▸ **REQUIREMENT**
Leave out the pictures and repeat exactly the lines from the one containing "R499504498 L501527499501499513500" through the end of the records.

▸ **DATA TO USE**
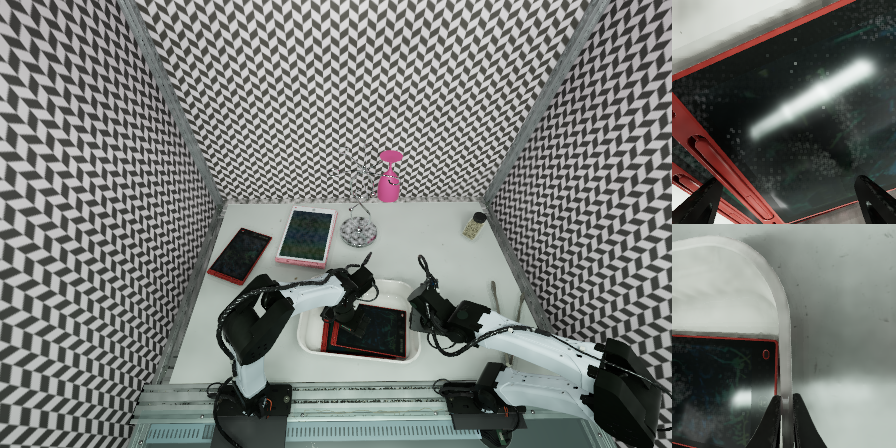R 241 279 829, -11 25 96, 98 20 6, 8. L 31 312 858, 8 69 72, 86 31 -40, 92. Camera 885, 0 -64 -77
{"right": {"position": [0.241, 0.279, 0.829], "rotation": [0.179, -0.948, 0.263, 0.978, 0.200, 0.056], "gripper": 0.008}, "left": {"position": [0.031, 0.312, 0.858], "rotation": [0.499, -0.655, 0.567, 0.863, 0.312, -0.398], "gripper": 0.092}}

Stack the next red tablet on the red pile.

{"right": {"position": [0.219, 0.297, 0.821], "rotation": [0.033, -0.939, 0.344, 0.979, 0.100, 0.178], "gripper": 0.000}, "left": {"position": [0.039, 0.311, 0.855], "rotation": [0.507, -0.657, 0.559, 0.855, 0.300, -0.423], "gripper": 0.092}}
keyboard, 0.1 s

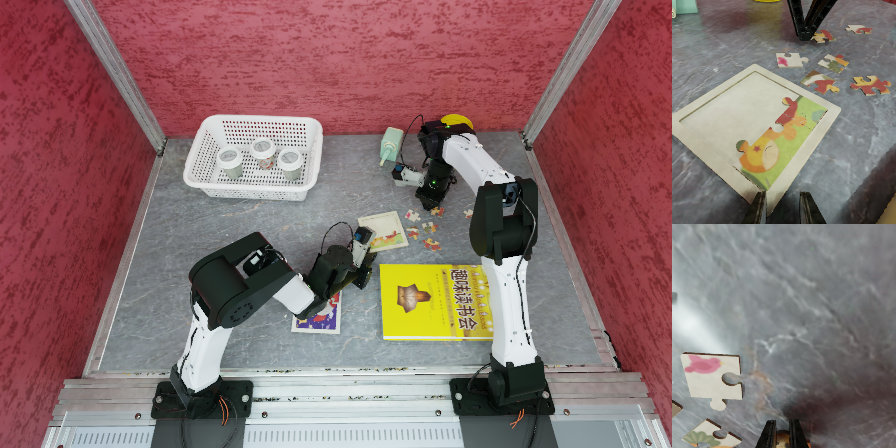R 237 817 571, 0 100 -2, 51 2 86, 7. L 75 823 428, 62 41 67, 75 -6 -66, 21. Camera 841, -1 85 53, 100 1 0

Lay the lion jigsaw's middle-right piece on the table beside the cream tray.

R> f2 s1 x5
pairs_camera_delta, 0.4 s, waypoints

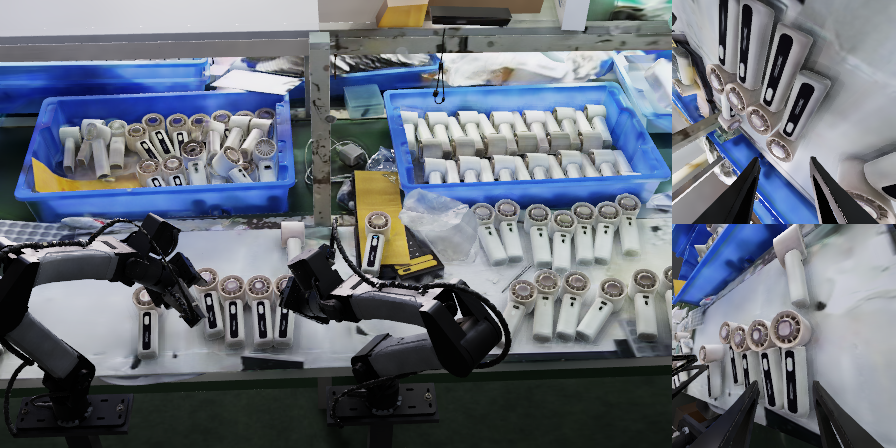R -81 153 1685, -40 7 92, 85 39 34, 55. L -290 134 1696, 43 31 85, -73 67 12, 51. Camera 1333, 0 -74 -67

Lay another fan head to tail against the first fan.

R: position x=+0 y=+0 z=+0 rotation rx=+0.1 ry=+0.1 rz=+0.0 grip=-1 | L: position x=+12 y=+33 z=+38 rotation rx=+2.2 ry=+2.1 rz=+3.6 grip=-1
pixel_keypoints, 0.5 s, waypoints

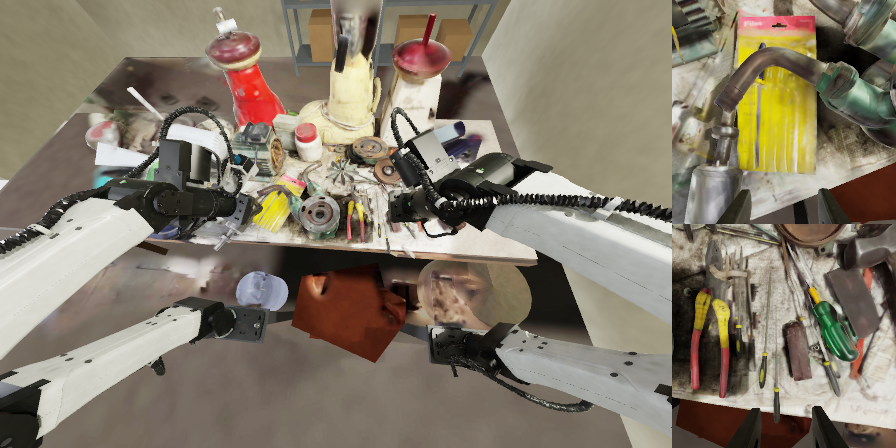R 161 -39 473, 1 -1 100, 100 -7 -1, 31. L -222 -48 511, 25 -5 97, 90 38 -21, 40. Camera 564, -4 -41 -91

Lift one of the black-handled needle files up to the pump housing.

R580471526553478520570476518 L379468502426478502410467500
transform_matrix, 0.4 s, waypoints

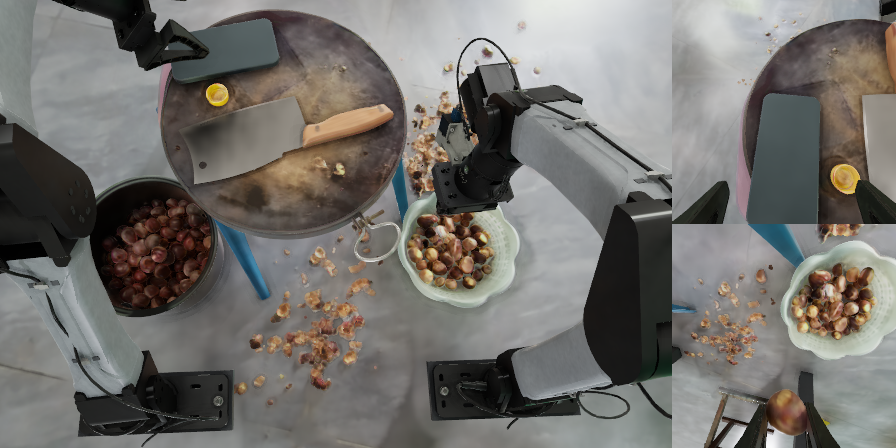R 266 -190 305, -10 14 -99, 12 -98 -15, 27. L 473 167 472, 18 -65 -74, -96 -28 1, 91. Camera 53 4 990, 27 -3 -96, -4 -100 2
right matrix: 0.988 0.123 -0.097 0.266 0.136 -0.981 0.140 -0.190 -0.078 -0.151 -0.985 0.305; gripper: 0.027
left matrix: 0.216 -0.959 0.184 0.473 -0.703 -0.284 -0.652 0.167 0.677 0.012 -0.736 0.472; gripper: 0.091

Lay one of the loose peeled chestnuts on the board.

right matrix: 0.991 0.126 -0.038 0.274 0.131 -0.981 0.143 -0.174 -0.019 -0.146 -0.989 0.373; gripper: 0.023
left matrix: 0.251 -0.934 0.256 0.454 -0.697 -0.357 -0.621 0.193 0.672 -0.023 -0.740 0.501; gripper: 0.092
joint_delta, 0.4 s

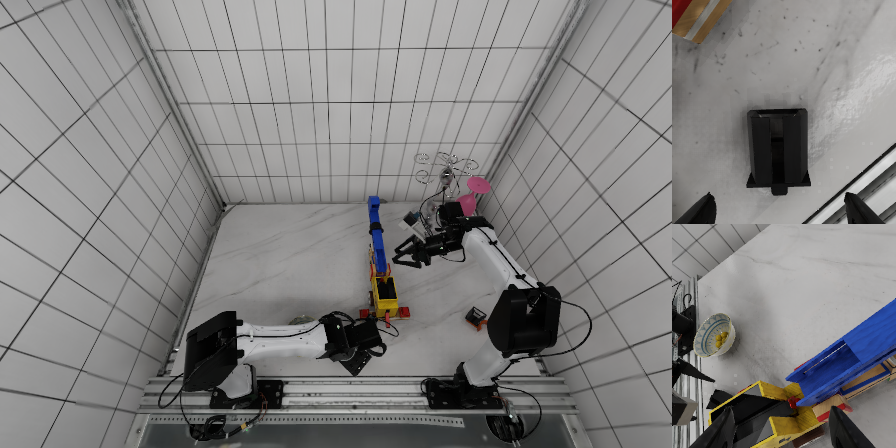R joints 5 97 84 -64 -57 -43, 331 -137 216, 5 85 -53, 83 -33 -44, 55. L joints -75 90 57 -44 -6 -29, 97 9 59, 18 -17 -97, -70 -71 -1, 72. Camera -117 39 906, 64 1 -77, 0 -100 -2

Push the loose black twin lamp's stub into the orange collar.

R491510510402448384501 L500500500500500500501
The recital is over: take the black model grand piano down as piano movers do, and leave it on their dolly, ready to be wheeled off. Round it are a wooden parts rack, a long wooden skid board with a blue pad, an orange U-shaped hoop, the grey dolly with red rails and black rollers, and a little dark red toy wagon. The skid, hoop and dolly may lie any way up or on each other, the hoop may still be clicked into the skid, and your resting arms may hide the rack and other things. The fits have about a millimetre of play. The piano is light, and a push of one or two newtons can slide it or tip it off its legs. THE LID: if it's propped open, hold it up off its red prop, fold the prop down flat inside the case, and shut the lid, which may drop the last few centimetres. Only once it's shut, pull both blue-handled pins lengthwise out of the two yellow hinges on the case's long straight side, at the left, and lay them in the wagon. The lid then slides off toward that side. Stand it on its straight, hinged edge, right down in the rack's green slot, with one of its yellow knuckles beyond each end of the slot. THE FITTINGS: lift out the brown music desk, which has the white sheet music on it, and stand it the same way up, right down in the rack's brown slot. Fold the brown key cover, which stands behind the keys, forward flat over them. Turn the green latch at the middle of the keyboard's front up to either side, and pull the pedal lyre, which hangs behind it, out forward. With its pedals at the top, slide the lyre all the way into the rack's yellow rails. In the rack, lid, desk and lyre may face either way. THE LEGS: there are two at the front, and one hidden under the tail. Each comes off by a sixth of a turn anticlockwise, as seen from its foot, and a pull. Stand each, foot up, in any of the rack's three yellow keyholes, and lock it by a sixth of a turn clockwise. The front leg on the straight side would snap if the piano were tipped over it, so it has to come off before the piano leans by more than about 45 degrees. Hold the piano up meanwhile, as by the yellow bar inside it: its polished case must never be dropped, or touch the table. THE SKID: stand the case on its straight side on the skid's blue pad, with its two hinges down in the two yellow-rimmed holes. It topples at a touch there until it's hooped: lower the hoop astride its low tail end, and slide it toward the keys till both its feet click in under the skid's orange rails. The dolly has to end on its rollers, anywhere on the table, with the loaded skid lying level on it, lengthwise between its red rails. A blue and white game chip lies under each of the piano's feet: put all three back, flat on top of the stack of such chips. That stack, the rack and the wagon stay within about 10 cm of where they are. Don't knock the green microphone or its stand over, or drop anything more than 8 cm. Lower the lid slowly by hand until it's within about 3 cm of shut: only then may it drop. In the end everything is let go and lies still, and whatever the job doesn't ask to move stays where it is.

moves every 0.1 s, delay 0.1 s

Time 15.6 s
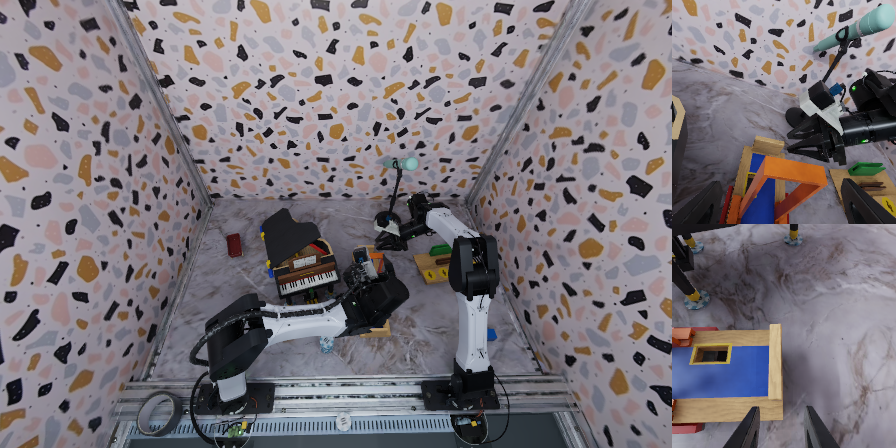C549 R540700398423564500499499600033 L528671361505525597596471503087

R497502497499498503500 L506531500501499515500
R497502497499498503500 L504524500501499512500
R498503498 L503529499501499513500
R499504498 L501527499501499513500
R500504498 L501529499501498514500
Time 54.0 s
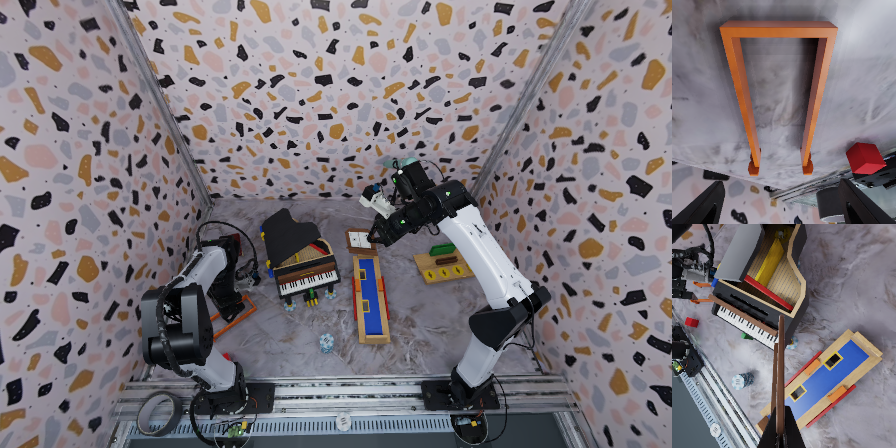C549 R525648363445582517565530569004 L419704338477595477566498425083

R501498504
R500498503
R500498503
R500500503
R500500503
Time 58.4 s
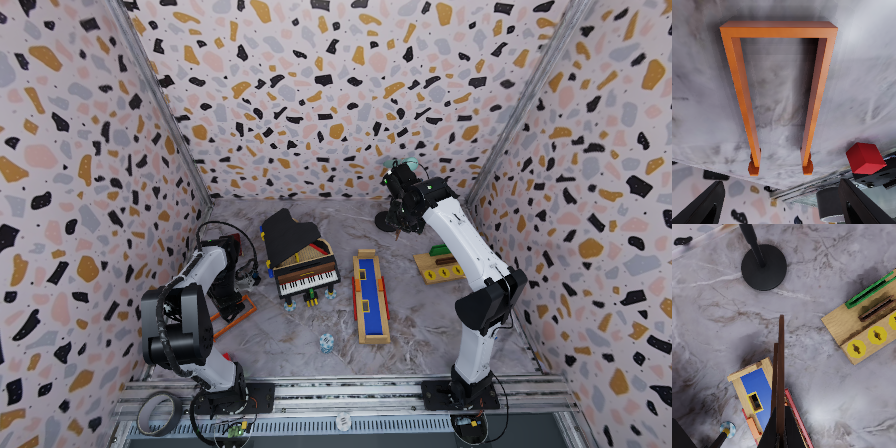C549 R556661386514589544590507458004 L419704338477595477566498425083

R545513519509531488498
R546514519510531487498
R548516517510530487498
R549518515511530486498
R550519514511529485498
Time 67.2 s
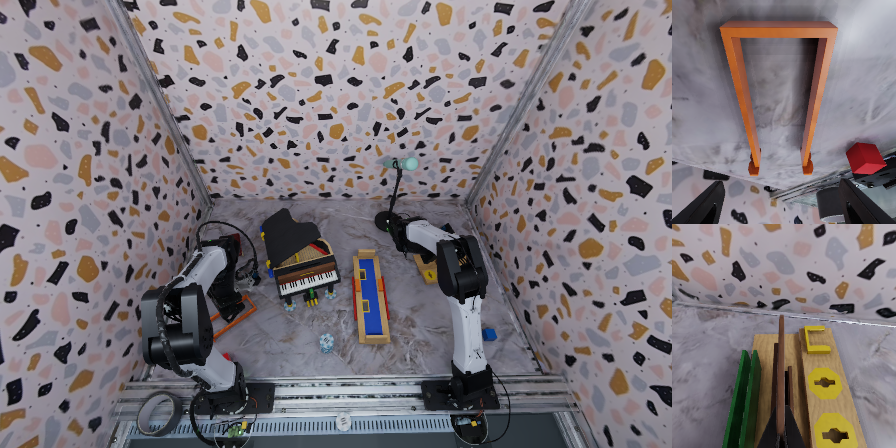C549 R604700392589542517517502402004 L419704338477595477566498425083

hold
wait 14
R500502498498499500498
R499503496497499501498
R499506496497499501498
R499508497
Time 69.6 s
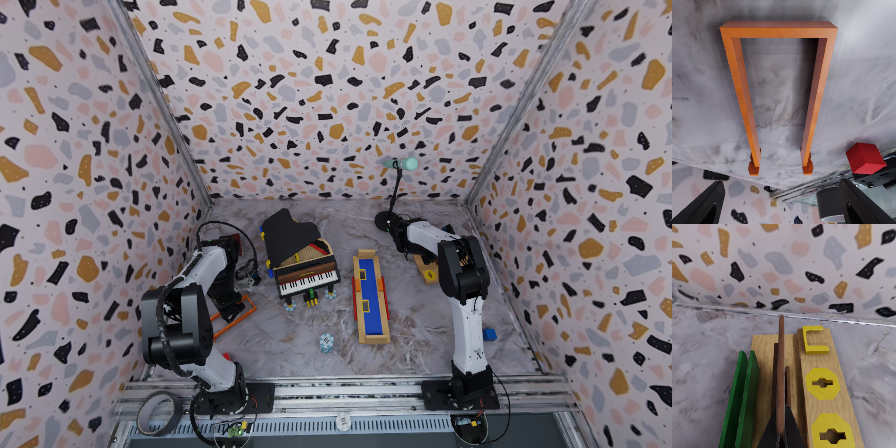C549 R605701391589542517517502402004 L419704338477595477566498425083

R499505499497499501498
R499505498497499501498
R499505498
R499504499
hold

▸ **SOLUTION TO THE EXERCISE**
R499504498 L501527499501499513500
R500504498 L501529499501498514500
Time 54.0 s
C549 R525648363445582517565530569004 L419704338477595477566498425083

R501498504
R500498503
R500498503
R500500503
R500500503
Time 58.4 s
C549 R556661386514589544590507458004 L419704338477595477566498425083

R545513519509531488498
R546514519510531487498
R548516517510530487498
R549518515511530486498
R550519514511529485498
Time 67.2 s
C549 R604700392589542517517502402004 L419704338477595477566498425083

hold
wait 14
R500502498498499500498
R499503496497499501498
R499506496497499501498
R499508497
Time 69.6 s
C549 R605701391589542517517502402004 L419704338477595477566498425083

R499505499497499501498
R499505498497499501498
R499505498
R499504499
hold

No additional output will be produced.